关键词:    太阳能无人机    能量管理策略    航迹跟踪    反馈线性化   
Path tracking control of solar-powered UAV based on energy management strategy
GUO Lin1,2, LIU Fei3, LI Jiayu4, HE Pei1, LI Qingdong3, WANG Jiwei1, GUO Yangming1
1. School of Computer Science, Northwestern Polytechnical University, Xi'an 710072, China;
2. China Academy of Aerospace Aerodynamics, Beijing 100074, China;
3. School of Automation Science and Electrical Engineering, Beihang University, Beijing 100191, China;
4. Queen Mary University of London Engineering School, Northwestern Polytechnical University, Xi'an 710072, China
Abstract:
To coordinate the conflict between the high-altitude task and long-term energy efficiency of high-altitude long endurance solar UAV, it is one of the core issues of UAV control. A strategy combining the energy management with the route tracking is presented. Firstly, based on the three-dimensional particle motion model, energy storage battery model and solar energy acquisition model for the solar UAV, according to the aerodynamic parameters of the solar UAV and the typical horizontal flight, climb, descent and other motion processes of the solar UAV, the energy management strategy of the solar UAV is designed, and the allocation mechanism and optimal flight parameters of the energy acquisition, storage and consumption of the solar UAV in different flight stages are determined. The surplus solar energy is stored by using the gravitational potential energy, and then the energy management based on height adjustment is carried out to realize the longitudinal tracking control of the solar UAV under different lighting and energy conditions. Then based on the task requirements of the lateral movement of the solar UAV, a track tracking control method based on the feedback linearization method is established by decoupling the particle dynamics equation of the solar UAV, and the track tracking control of the solar UAV in the lateral direction is realized. Finally, a simulation throughout 24 hours is implemented and illustrated the effectiveness of the energy management strategy and route tracking control law.

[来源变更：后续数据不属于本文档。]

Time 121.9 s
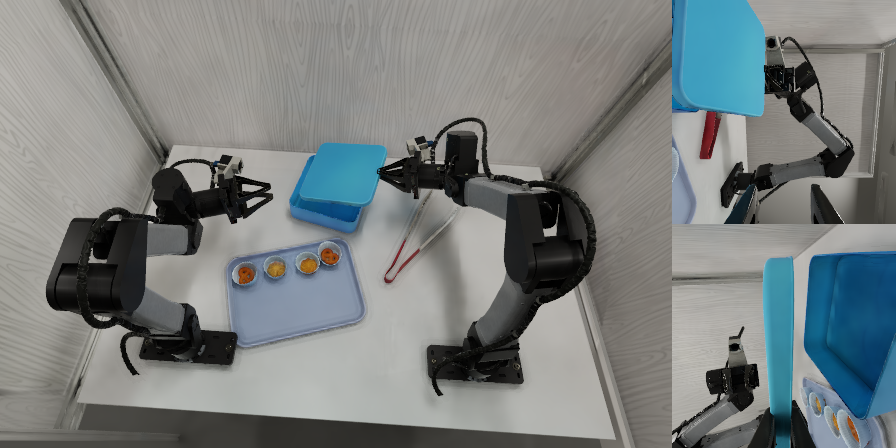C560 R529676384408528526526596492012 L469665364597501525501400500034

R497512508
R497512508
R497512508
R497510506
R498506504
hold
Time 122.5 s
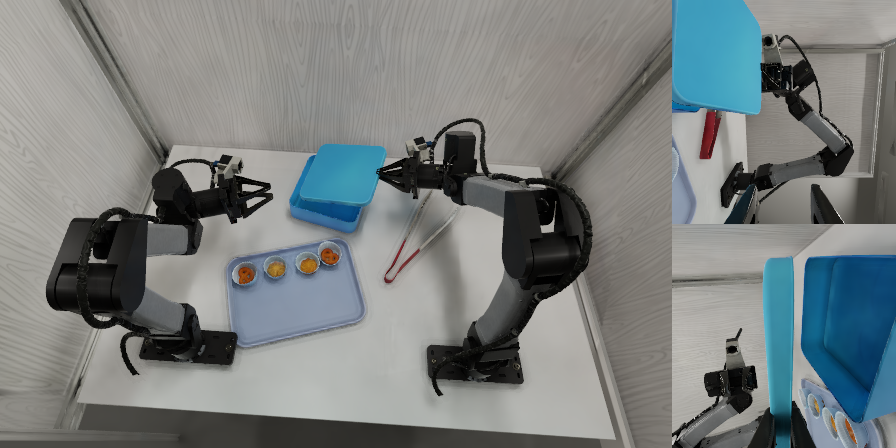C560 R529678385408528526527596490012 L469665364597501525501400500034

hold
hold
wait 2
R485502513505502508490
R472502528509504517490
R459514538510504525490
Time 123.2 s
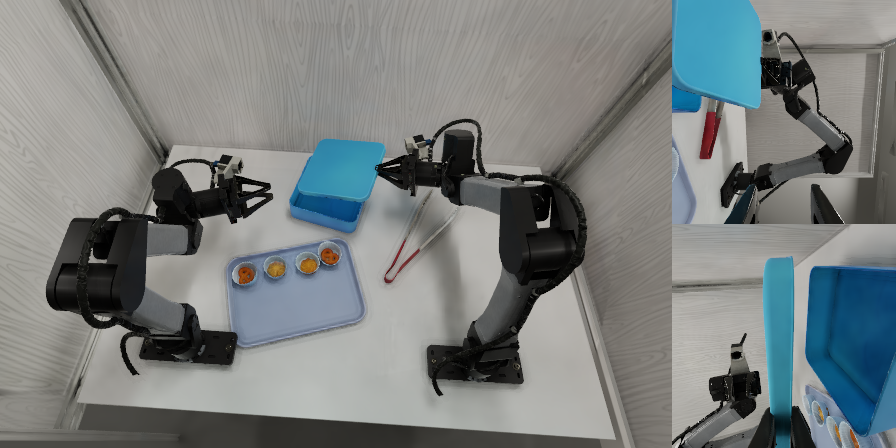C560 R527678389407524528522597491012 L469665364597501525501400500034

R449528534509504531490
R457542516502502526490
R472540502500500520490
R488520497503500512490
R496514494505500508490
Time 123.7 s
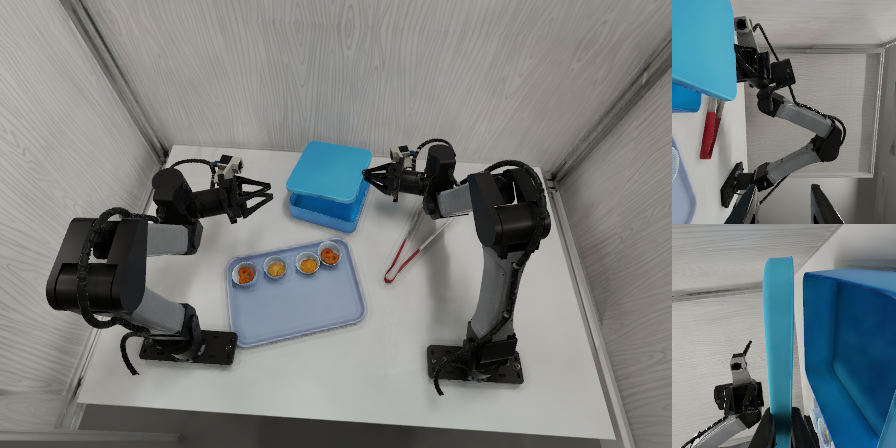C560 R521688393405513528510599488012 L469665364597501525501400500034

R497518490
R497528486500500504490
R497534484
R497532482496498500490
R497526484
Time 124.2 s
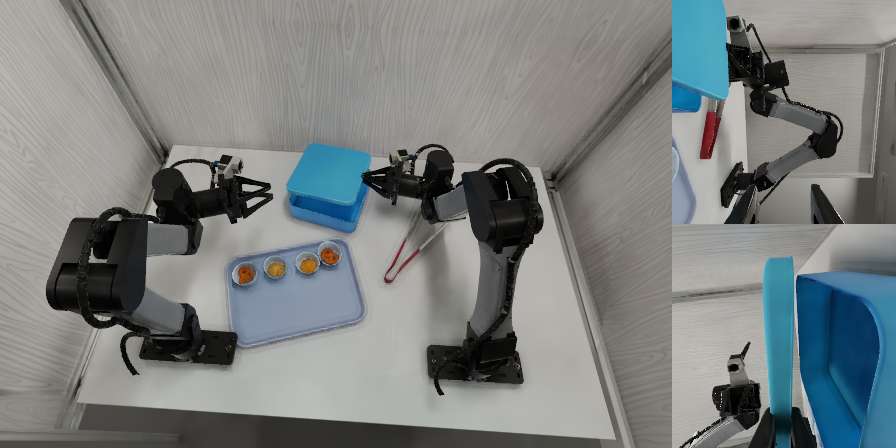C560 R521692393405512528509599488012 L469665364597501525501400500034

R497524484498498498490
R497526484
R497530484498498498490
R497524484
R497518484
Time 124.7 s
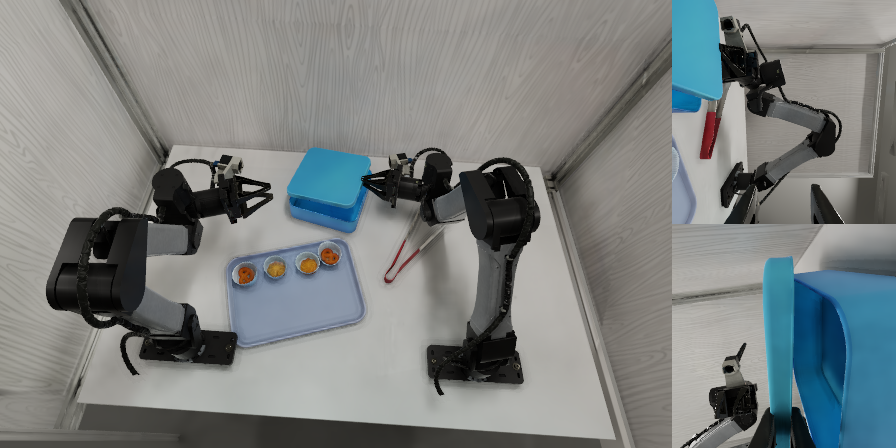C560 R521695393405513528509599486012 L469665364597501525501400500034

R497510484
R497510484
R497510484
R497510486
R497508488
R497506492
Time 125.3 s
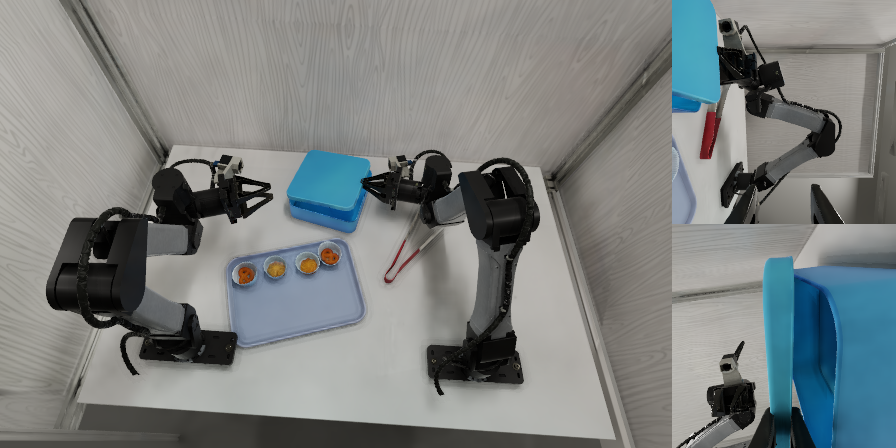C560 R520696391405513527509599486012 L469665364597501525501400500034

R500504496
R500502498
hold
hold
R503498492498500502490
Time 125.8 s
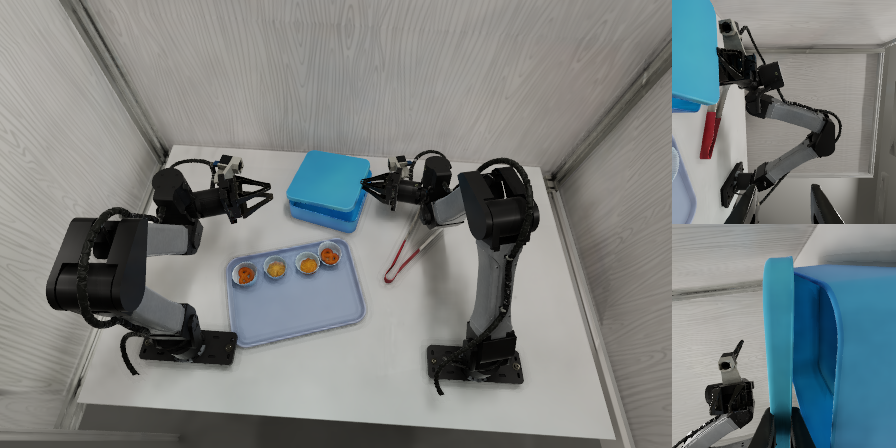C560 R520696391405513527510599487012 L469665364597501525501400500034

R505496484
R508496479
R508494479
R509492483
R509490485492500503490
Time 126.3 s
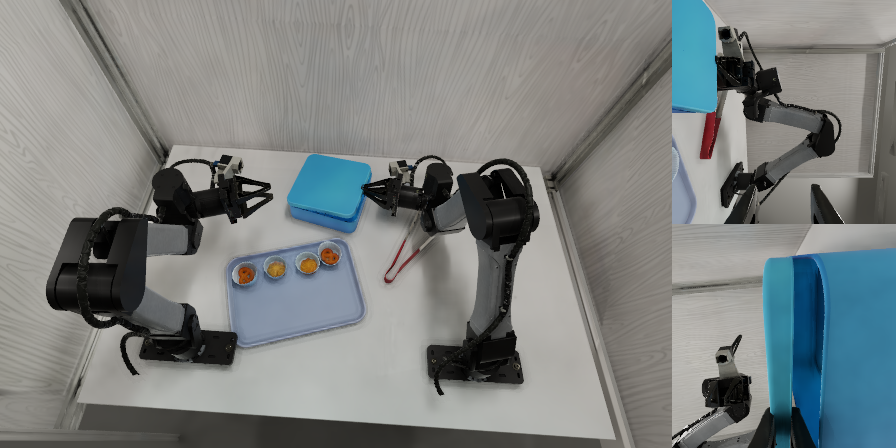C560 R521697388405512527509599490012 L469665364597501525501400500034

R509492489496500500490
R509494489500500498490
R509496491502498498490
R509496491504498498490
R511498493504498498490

Key words:    solar-powered UAV    energy management strategy    path tracking    feedback linearization   
收稿日期: 2022-06-24     修回日期:
DOI: 10.1051/jnwpu/20234120409
基金项目: 数据链技术重点实验室开放基金(CLDL-20202208_2)资助
通讯作者: 郭阳明(1978-),西北工业大学教授,主要从事测试与控制、故障诊断与健康管理研究。e-mail:yangming_g@nwpu.edu.cn     Email:yangming_g@nwpu.edu.cn
作者简介: 郭林(1978-),西北工业大学博士研究生,主要从事飞行器设计研究。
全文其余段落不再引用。